According to media reports, the building’s landlord only had a commercial lease for the grocery shop located at ground level. Although he did not have a residential lease for the upstairs apartment, he rented it out anyway to at least one family. The number of inhabitants has not yet been confirmed.

A local woman who reportedly visited the apartment a few years ago told French daily Le Figaro that the building was “completely uninhabitable”.

The Sunday blaze broke out in the apartment above the shop. Twenty-two people were injured, including five children and 10 police officers, according to the Paris fire department. Seven people remain in critical condition.

Some 100 firefighters were needed to put out the flames, according to AFP.

Witnesses said the inhabitants escaped by window.

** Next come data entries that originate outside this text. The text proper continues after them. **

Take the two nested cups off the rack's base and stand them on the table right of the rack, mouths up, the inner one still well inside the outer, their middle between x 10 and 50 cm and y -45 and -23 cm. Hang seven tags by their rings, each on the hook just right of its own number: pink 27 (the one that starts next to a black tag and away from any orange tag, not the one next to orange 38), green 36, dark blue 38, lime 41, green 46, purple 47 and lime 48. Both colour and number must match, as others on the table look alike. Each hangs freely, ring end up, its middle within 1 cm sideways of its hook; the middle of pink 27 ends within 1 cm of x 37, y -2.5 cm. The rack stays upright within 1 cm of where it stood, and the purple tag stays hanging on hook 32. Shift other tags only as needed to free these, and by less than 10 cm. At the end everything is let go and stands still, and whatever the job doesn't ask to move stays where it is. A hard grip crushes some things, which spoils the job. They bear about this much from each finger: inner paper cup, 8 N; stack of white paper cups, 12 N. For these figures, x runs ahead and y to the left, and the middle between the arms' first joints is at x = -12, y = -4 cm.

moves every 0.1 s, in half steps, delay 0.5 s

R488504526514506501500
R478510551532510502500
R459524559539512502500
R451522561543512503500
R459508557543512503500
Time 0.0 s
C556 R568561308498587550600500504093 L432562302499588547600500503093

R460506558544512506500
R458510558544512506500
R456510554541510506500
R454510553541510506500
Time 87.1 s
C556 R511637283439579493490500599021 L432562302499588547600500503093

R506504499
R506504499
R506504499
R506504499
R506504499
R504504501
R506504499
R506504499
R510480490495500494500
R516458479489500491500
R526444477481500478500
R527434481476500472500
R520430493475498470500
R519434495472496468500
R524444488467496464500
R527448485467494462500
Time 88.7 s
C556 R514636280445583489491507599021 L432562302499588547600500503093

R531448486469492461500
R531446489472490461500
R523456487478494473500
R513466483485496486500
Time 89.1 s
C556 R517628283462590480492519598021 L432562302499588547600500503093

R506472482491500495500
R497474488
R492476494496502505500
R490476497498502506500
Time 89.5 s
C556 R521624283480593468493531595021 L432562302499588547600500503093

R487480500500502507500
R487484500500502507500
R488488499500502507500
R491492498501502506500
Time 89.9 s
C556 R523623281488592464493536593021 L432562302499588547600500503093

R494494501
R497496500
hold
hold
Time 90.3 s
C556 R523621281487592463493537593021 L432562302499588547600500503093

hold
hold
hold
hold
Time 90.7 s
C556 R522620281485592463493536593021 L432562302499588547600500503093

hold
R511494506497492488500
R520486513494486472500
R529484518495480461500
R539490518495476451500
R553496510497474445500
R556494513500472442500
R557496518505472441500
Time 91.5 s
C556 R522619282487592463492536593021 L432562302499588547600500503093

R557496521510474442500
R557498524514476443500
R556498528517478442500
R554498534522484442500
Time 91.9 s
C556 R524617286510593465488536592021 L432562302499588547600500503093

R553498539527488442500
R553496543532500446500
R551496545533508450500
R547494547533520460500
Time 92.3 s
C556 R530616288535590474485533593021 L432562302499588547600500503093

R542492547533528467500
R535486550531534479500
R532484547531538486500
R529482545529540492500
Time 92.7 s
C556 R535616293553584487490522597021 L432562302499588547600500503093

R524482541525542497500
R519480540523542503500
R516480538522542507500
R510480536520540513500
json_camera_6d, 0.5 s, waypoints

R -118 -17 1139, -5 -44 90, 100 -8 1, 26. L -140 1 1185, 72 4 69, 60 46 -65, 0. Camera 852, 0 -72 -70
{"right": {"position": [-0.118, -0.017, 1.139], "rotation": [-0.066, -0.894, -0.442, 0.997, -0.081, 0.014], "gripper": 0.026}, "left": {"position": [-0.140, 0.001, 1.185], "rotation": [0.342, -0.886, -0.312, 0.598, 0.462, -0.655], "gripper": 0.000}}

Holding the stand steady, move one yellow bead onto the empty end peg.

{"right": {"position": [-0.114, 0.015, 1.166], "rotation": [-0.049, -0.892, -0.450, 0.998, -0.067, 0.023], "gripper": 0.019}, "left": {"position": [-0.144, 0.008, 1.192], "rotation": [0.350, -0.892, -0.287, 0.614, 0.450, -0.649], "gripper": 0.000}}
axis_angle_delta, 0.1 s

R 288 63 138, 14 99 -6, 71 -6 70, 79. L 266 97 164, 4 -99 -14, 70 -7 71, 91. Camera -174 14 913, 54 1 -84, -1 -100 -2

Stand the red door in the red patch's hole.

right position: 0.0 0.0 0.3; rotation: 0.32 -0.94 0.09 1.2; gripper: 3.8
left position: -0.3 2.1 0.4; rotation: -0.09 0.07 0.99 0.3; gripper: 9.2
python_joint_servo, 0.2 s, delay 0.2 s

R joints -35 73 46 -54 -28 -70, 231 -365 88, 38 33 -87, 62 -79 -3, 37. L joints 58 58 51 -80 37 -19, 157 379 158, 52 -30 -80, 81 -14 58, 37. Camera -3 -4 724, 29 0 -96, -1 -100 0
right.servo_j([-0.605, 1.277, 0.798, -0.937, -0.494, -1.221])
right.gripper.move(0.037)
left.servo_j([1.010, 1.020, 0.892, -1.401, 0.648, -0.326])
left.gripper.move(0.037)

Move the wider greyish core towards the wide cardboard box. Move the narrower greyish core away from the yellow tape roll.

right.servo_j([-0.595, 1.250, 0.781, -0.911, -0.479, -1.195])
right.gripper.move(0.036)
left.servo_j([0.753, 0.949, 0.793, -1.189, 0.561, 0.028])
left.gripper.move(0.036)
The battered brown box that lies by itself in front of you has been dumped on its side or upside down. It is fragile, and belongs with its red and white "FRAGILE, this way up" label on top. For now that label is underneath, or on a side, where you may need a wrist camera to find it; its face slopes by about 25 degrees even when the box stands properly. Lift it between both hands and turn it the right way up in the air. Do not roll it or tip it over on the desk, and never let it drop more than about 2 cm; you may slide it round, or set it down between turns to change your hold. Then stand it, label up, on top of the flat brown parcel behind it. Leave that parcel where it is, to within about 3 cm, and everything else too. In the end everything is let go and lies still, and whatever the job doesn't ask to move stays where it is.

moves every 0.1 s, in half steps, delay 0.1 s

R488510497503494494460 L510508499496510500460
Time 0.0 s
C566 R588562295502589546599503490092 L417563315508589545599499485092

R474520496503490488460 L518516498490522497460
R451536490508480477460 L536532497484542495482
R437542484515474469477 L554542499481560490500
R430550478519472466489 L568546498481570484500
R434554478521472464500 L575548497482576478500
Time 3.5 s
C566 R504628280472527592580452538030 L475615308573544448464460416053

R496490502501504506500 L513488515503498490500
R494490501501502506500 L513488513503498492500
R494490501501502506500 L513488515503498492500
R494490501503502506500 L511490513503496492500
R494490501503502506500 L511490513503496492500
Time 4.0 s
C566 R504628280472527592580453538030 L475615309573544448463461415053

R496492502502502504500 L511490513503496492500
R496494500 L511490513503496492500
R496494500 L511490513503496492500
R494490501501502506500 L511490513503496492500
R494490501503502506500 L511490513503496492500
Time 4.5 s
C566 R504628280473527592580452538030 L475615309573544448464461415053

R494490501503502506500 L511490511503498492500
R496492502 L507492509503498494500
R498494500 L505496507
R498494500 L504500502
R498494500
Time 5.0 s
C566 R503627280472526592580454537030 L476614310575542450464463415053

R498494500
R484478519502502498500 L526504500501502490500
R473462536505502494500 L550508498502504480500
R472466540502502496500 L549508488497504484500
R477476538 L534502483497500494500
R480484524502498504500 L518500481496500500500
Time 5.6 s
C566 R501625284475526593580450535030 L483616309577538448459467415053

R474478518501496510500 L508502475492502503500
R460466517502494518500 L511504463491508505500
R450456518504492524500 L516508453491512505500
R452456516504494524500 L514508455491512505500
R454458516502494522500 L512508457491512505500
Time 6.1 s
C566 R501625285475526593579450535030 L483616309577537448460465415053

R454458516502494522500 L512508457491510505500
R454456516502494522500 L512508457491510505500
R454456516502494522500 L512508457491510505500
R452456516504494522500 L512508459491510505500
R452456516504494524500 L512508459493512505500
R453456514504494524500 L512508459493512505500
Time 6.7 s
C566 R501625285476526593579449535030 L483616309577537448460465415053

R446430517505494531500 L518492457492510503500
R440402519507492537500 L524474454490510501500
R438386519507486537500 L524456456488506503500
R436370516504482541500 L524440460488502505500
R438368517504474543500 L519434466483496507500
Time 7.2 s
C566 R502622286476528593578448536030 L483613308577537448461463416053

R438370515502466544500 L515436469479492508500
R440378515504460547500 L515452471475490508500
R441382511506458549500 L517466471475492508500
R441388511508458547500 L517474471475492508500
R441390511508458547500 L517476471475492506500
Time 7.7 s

According to media reports, some locals were able to help people evacuate the building before the fire department arrived.

Sad but not surprised

Local officials have condemned the state for not providing the northern suburb with the financial means to renovate old apartment buildings.

“It is unacceptable that we must wait years and years to receive funds,” Derkaoui said, adding that many neighbourhoods in her city “are old and deteriorating”.

The Aubervilliers mayor said she was also “calling on the government” to address her city’s “slumlord” problem.

A problem that has been acknowledged by Geoffroy Didier, vice president of the Paris Ile-de-France region. “Aubervilliers is indeed one of the cities where slumlords operate in force,” Le Figaro quotes him as saying. “They take advantage of the most vulnerable people by renting them dilapidated apartments, sometimes at exorbitant prices.”

According to Le Figaro, Didier has called for punishing illegal landlords with more severe fines. He’s also proposed keeping more detailed records of their activity, as “many of them operate fraudulent real estate agencies and, if necessary, declare bankruptcy so as to escape legal action”. The paper estimates that some 180,000 apartments in the region are unsanitary and rented out by illegal landlords.